Crate - The fast, scalable, easy to use SQL database with native full text search


Crate is an open source, highly scalable, shared-nothing distributed SQL database. Crate offers the scalability and performance of a modern No-SQL database with the power of Standard SQL. Crate’s distributed SQL query engine lets you use the same syntax that already exists in your applications or integrations, and have queries seamlessly executed across the crate cluster, including any aggregations, if needed.

SenseiDB - Distributed, Realtime, Semi-Structured Database from LinkedIn


Sensei is a distributed data system that was built to support many product initiatives at LinkedIn, including the real-time faceted search in LinkedIn Signal and the news feed and tabs on the Homepage.
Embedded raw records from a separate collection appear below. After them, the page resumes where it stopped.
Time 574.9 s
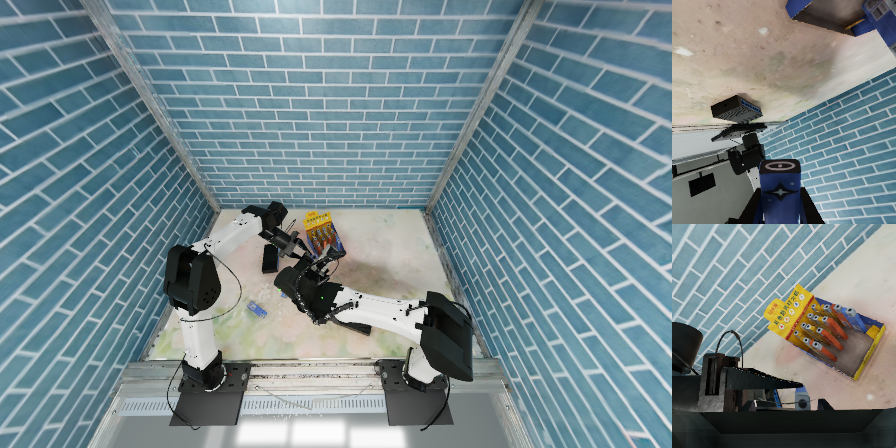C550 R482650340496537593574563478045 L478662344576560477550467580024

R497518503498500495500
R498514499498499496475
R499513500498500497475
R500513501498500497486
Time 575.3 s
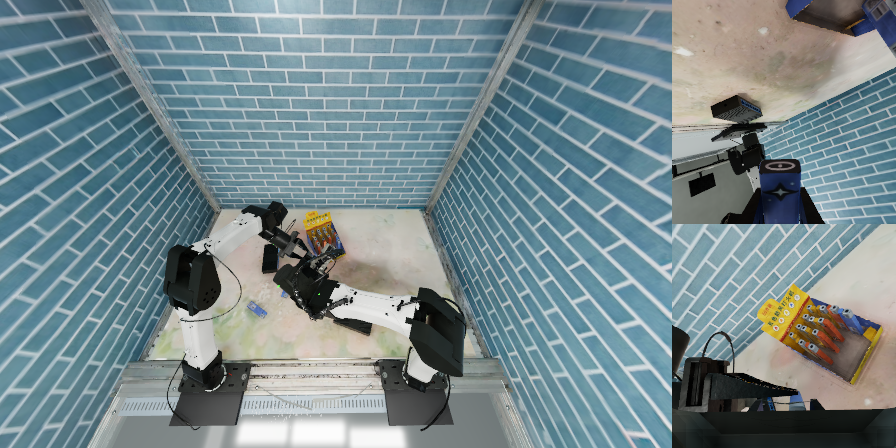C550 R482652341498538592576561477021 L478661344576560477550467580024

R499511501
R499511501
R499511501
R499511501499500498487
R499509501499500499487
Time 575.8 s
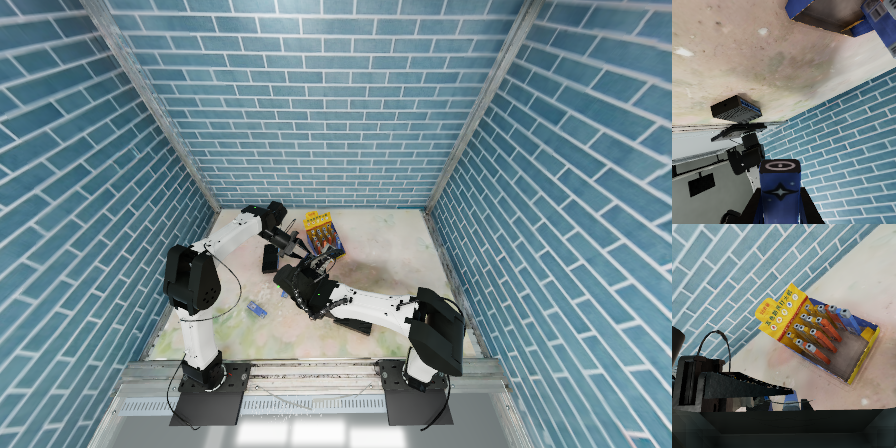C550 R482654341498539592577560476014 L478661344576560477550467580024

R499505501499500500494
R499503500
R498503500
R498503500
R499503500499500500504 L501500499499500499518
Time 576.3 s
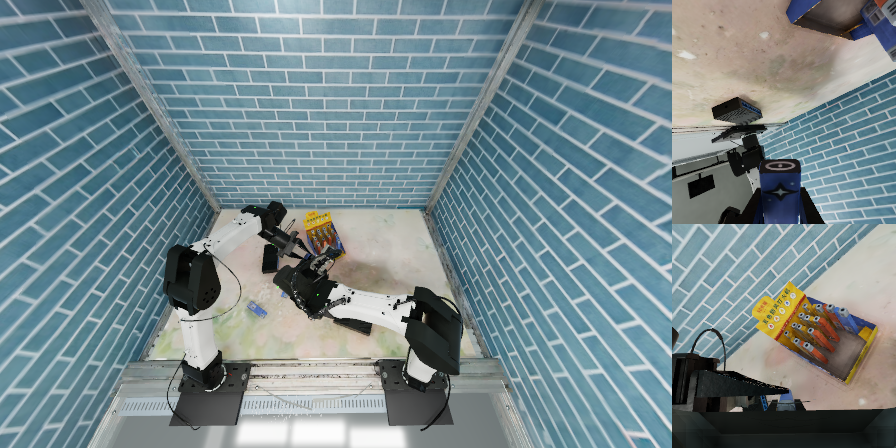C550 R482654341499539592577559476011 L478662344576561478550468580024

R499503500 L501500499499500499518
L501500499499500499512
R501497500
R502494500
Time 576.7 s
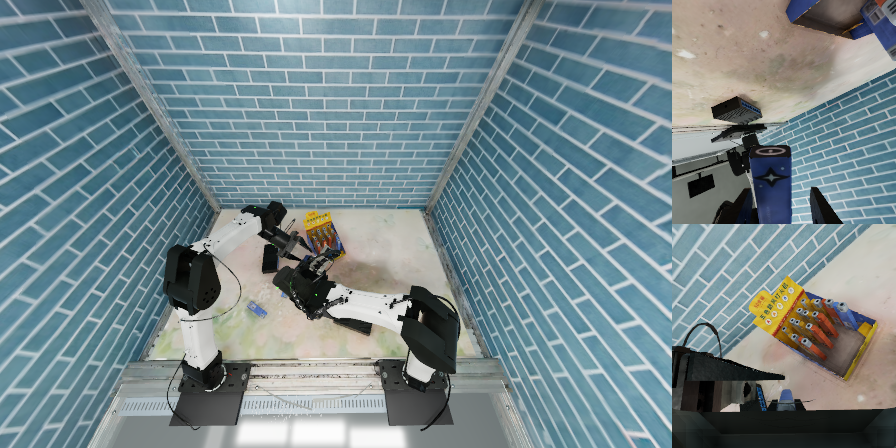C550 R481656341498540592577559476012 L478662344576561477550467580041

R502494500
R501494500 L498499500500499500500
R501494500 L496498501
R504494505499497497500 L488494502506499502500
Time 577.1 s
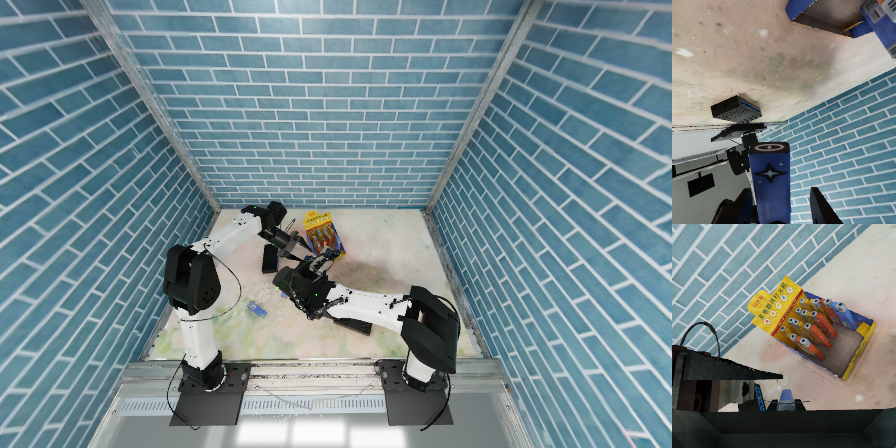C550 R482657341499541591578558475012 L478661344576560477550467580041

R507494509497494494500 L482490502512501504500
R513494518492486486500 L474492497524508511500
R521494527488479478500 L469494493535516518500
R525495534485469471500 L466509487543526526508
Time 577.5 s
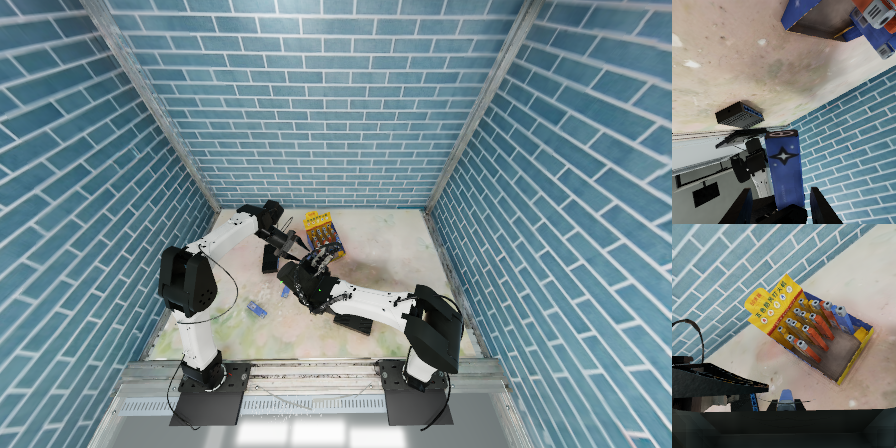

Sensei is both a search engine and a database. It is designed to query and navigate through documents that consist of unstructured text and well-formed and structured metadata. Sensei is both a search engine and a database.

EventQL - The database for large-scale event analytics


EventQL is a distributed, column-oriented database built for large-scale event collection and analytics. It runs super-fast SQL and MapReduce queries. Its features include Automatic partitioning, Columnar storage, Standard SQL support, Scales to petabytes, Timeseries and relational data, Fast range scans and lot more.

DalmatinerDB - Fast distributed metrics database in Erlang


DalmatinerDB is a metric database written in pure Erlang. It takes advantage of some special properties of metrics to make some tradeoffs. Its goal is to make a store for metric data (time, value of a metric) that is fast, has a low overhead, and is easy to query and manage. DalmatinerDB allows for metric input in second or even sub-second precision. It will interpolate the missing values to the best of it’s abilities. This is usually acceptable for aggregated data.

Hypertable - A high performance, scalable, distributed storage and processing system for structured


Hypertable is based on Google's Bigtable Design, which is a proven scalable design that powers hundreds of Google services. Many of the current scalable NoSQL database offerings are based on a hash table design which means that the data they manage is not kept physically ordered. Hypertable keeps data physically sorted by a primary key and it is well suited for Analytics.

Bagri - XML/Document DB on top of distributed cache


Bagri is a Document Database built on top of distributed cache solution like Hazelcast or Coherence. The system allows to process semi-structured schema-less documents and perform distributed queries on them in real-time. It scales horizontally very well with use of data sharding, when all documents are distributed evenly between distributed cache partitions.

VoltDB - Fast Scalable SQL DBMS with ACID


VoltDB was specifically designed for contemporary software applications that are pushed beyond their limits by high volume data sources. VoltDB provides the ability to capture, store and process incoming data at millions of read/write operations per second. And VoltDB’s relational model opens that data to be analyzed in real-time, using familiar Business Intelligence tools, to identify data patterns and trends, spot anomalies, or perform tracking and alerting.

Infobright - The Database for Analytics


Infobright combines a columnar database with our Knowledge Grid architecture to deliver a self-managing, self-tuning database optimized for analytics. Infobright eliminates the need to create indexes, partition data, or do any manual tuning to achieve fast response for queries and reports.

HPCC System - Hadoop alternative


HPCC is a proven and battle-tested platform for manipulating, transforming, querying and data warehousing Big Data. It supports two type of configuration. Thor is responsible for consuming vast amounts of data, transforming, linking and indexing that data. It functions as a distributed file system with parallel processing power spread across the nodes. Roxie, the Data Delivery Engine, provides separate high-performance online query processing and data warehouse capabilities.

ElasticSearch - Distributed, RESTful search and analytics engine


Elasticsearch is a distributed, RESTful search and analytics engine capable of solving a growing number of use cases. As the heart of the Elastic Stack, it centrally stores your data so you can discover the expected and uncover the unexpected.